Com o passar do tempo vemos todos os dias e a todo momento situações cada vez mais escandalizadoras na televisão e demais mídias. A estética clássica das grandes cidades está cada vez mais destruída, o cidadão não mais conhece a história da sua cidade ap***s vendo a riqueza arquitetônica dela. A violência, a lascívia, a lacração, a desconstrução de símbolos consolidados é um movimento programado para a acabar com toda a civilização ocidental, pois sem seus princípios sólidos e símbolos consolidados não mais terá em que se apegar.
Toda a pauta “woke” importada da esquerda identitária americana caiu como uma luva na mão da esquerda brasileira que não mais sabia o que fazer depois de tantos escândalos de corrupção. A destruição do homem e sua masculinidade, a destruição da mulher e sua feminilidade, a desconstrução da inocência da criança, o culto ao paganismo e ao satanismo na cultura POP é uma campanha massiva de dessensibilização do povo, para que ele, cada vez mais acostumado com o absurdo, deixe de considerar o absurdo um absurdo.

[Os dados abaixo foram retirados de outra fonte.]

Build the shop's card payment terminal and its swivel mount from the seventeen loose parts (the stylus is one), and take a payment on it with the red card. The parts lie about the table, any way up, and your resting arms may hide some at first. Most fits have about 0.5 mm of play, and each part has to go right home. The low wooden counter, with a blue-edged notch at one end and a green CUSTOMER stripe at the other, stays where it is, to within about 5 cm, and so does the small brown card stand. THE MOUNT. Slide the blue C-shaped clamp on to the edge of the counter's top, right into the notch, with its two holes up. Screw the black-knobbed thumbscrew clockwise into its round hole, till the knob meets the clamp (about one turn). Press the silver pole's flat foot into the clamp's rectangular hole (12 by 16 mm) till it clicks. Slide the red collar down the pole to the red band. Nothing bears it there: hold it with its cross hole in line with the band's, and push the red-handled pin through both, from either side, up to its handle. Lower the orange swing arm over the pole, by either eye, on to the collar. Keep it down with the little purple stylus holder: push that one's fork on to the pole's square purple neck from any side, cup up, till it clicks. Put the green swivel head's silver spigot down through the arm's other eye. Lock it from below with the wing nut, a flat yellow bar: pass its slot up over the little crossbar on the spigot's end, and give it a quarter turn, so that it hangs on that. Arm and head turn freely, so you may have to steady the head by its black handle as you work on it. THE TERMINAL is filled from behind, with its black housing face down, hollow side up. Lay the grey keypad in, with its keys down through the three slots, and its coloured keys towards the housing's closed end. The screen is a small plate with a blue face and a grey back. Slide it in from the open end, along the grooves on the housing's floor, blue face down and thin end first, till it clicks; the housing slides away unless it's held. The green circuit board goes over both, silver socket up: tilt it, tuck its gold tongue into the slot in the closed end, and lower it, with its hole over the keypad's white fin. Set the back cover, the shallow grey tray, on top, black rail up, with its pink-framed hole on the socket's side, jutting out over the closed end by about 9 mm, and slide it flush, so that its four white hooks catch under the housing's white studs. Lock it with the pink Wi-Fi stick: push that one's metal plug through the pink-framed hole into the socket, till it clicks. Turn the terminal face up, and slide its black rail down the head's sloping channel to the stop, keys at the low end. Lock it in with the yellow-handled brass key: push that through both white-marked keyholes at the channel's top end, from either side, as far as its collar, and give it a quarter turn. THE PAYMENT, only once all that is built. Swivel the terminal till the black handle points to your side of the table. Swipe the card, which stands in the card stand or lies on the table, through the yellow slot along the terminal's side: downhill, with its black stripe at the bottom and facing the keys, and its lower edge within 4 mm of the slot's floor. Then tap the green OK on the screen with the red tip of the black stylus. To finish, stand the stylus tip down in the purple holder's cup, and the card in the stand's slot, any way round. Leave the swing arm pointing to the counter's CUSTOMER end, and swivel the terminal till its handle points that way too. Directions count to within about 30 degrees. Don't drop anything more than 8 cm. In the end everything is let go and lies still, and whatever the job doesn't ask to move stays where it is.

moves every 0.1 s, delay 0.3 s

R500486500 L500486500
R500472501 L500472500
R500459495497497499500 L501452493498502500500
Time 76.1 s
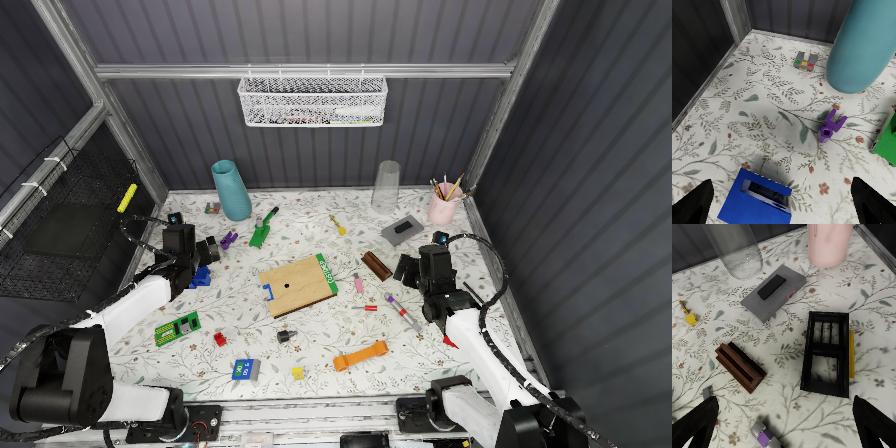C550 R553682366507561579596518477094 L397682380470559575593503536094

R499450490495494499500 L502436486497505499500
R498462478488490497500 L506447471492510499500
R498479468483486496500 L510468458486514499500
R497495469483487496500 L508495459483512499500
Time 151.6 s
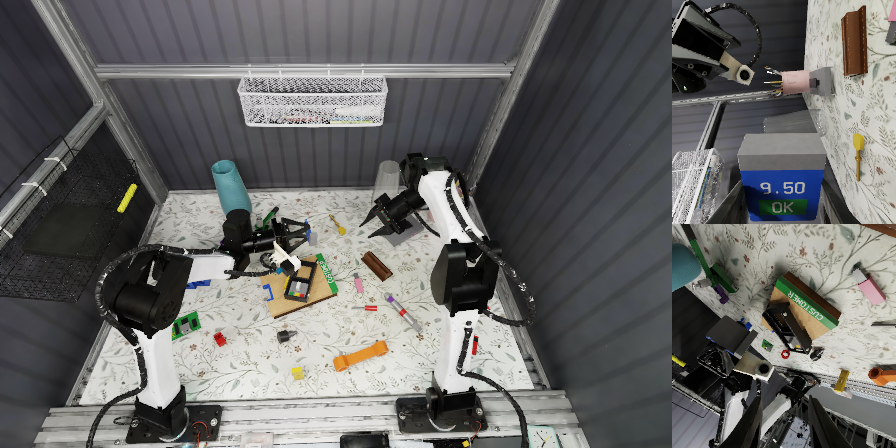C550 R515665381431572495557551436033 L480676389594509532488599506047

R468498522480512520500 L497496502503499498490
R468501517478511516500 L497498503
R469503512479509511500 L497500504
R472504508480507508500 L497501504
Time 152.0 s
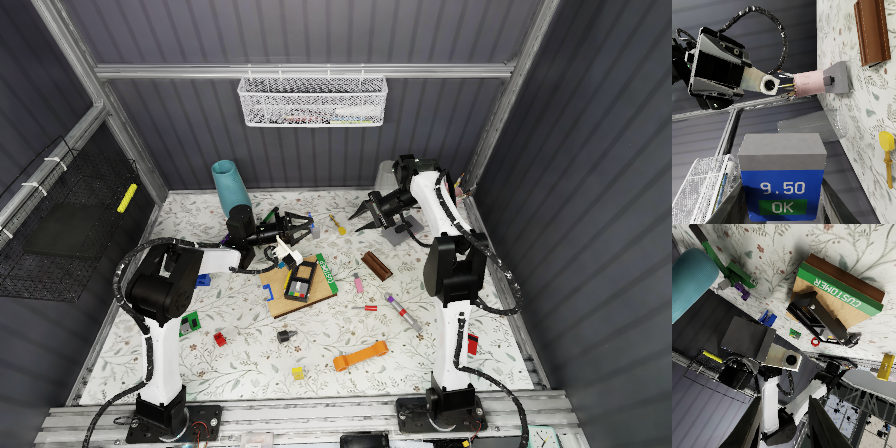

O importante é ser feliz; o importante é sentir-se bem e o importante é estar bem, são jargões usados atualmente para justificar todo e qualquer absurdo ou desvio moral de uma pessoa, afinal, tudo que importa é a felicidade e o estado momentâneo das coisas. Nós brasileiros estamos cada vez menos sensíveis aos absurdos do mundo e do nosso país, a criminalidade violenta tornou-se comum, a corrupção faz parte do DNA da nação, a censura está aí no meio de nós. Dessa forma, a cada dia que passa somos vistos como cordeiros pelo lobo do globalismo, que está pronto para nos abater.